Vice-Chancellor of Bangladesh Agricultural University
- In office 1980–1988
- Preceded by: Mosleh Uddin Ahmed Chowdhury

Personal details
- Born: 1929
- Died: 29 August 2022 (aged 93)
- Alma mater: University of Dhaka University of the Punjab University of Nottingham

= A. K. M. Aminul Haque =

Bangladeshi politician (1929–2022)

A. K. M. Aminul Haque (1929 – 29 August 2022) was a Bangladeshi marine biologist who served as the vice-chancellor of Bangladesh Agricultural University for two terms during 1980–1988. In 2006, he was appointed as a National Professor by the government of Bangladesh for five years. He served as the director of marine of the Department of Fisheries under the Ministry of Fisheries and Livestock. He was an adviser, with the rank of minister, of the Shahabuddin Ahmed caretaker government.

==Education==
Haque completed his bachelor's from the University of Dhaka in 1950 and master's from University of the Punjab in 1952. He earned his Ph.D. from the University of Nottingham in 1957. He specialized in fisheries and cetacean biology.

==Career==
Haque was an elected fellow of Bangladesh Academy of Sciences since 1988. He served the vice-president of the institute during 2008–2012.
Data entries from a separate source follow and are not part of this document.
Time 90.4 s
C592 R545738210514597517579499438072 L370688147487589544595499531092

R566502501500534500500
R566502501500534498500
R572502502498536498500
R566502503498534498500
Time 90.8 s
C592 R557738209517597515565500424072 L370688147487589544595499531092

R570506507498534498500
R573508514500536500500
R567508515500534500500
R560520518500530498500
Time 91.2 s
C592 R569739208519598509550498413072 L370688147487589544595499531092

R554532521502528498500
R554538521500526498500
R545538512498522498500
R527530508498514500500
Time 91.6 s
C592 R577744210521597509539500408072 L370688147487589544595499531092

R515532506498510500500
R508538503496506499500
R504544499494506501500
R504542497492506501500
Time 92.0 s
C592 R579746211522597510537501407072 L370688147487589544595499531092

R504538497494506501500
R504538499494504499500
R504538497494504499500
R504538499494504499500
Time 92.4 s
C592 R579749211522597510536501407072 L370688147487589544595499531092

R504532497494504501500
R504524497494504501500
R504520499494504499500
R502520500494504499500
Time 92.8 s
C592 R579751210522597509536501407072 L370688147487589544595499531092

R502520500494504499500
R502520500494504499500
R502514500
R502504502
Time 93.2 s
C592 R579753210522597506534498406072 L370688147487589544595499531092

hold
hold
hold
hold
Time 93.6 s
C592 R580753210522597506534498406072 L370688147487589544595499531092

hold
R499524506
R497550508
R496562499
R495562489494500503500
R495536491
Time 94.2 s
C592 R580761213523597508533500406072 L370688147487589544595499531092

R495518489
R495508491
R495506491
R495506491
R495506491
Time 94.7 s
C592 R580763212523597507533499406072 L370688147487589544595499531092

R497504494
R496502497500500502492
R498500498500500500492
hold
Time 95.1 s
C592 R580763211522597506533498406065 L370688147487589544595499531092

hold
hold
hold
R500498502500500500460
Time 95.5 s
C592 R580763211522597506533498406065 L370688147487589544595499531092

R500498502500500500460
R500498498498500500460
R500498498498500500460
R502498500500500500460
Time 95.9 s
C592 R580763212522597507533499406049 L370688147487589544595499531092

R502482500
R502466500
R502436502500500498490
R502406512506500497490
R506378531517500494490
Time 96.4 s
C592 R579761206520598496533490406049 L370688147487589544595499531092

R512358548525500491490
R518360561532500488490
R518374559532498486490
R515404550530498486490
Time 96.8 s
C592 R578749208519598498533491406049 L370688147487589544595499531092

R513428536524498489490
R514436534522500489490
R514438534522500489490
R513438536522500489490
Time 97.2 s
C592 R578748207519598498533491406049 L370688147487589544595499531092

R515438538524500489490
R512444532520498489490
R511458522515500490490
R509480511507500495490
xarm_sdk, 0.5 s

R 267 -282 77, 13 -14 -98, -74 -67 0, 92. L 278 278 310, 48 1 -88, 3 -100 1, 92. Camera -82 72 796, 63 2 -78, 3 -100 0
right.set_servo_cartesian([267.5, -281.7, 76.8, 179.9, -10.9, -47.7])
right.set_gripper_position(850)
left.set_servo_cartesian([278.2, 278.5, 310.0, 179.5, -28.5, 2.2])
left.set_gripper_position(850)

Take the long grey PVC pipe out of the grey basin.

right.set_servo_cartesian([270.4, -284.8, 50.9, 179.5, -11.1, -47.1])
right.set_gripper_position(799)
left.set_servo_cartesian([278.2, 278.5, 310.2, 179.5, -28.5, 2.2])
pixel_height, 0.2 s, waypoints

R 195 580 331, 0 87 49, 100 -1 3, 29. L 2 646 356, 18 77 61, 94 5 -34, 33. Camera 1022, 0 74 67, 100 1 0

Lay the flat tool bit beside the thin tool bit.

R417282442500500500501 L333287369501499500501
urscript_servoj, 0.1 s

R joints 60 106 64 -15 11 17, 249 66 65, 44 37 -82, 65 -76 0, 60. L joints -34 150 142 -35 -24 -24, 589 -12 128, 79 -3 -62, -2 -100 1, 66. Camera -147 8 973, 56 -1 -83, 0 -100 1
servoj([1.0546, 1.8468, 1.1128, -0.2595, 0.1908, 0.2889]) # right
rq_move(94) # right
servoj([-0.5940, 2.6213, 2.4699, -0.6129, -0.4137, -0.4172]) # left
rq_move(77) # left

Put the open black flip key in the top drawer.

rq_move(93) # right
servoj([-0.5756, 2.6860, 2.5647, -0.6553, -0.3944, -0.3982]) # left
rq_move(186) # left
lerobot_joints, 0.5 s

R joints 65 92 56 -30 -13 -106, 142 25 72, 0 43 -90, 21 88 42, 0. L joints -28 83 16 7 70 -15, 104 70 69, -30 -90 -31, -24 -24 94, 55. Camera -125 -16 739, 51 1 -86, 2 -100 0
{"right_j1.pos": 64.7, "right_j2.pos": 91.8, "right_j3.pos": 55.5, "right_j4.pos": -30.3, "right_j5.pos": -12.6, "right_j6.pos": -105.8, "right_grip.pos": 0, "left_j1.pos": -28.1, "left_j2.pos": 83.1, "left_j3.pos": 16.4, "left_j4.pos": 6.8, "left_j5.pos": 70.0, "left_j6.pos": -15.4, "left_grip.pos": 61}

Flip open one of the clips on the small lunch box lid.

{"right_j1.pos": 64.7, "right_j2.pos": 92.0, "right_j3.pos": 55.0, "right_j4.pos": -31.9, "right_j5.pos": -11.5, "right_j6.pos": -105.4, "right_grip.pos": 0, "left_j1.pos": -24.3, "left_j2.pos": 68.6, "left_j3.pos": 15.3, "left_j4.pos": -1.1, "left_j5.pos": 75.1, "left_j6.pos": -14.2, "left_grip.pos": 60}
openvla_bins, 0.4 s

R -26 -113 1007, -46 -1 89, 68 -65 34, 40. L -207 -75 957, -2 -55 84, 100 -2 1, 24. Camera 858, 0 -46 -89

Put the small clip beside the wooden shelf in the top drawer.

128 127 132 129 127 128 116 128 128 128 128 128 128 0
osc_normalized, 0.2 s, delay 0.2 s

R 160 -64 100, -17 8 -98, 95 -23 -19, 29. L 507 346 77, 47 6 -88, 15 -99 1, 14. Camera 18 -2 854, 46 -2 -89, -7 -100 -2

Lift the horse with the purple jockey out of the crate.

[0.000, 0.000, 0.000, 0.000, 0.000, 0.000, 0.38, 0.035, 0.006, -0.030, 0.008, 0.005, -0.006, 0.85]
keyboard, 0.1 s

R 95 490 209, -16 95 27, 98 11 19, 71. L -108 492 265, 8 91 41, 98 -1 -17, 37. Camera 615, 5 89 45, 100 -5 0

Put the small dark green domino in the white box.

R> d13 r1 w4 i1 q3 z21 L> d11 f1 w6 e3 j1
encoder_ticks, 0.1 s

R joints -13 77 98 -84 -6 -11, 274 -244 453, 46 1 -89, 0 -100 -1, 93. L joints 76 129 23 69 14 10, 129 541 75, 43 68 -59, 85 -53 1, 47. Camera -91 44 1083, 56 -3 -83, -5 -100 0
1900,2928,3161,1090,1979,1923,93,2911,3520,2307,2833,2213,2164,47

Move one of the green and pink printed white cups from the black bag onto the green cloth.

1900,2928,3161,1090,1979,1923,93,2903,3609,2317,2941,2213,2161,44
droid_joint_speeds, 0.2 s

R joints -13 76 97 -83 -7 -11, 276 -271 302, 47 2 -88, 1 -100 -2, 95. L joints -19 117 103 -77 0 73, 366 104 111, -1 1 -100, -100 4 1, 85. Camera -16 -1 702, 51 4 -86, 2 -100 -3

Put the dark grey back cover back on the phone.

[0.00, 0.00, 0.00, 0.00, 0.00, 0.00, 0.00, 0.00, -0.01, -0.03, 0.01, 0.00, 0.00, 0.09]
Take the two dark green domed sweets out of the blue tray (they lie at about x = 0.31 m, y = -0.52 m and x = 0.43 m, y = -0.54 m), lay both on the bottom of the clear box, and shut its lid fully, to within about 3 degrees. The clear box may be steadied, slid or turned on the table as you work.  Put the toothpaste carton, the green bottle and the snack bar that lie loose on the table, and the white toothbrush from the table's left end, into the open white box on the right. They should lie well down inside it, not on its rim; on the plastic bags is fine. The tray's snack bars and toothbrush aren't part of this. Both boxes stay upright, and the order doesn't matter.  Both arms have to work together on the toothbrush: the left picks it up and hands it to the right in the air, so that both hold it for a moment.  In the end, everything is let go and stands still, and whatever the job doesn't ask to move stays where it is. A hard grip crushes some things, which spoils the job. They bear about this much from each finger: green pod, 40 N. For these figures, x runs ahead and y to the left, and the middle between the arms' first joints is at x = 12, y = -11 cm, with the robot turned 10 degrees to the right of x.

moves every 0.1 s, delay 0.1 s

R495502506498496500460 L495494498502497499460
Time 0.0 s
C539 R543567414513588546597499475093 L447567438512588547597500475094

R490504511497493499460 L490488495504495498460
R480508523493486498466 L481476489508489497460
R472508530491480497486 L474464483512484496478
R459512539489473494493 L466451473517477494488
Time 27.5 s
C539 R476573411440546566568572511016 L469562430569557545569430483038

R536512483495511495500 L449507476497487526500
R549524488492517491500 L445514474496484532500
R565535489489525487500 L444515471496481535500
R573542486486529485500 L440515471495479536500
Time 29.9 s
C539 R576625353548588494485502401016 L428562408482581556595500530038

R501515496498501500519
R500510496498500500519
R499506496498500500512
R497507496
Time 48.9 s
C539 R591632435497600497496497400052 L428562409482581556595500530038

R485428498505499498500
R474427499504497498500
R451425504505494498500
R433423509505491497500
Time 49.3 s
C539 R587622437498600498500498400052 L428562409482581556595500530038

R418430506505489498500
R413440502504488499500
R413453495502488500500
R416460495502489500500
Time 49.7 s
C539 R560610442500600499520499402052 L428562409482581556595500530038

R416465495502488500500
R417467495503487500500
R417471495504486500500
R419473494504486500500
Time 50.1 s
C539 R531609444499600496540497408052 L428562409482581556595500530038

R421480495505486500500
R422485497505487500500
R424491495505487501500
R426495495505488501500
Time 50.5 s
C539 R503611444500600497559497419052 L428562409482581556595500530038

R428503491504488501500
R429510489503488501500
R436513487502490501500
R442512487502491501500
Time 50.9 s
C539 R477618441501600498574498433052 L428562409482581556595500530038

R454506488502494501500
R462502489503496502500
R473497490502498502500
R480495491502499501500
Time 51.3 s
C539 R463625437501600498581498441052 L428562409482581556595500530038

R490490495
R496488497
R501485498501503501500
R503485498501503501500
Haque founded the Faculty of Fisheries at Bangladesh Agricultural University. Haque, the "Father of Fisheries Education in Bangladesh" was the founder head of 3 (three) departments and the founder dean of the FoF as well. Haque served as head of the FT from 10 April 1967 to 20 June 1971.

==Death==
Haque died at his home on 29 August 2022, at the age of 93.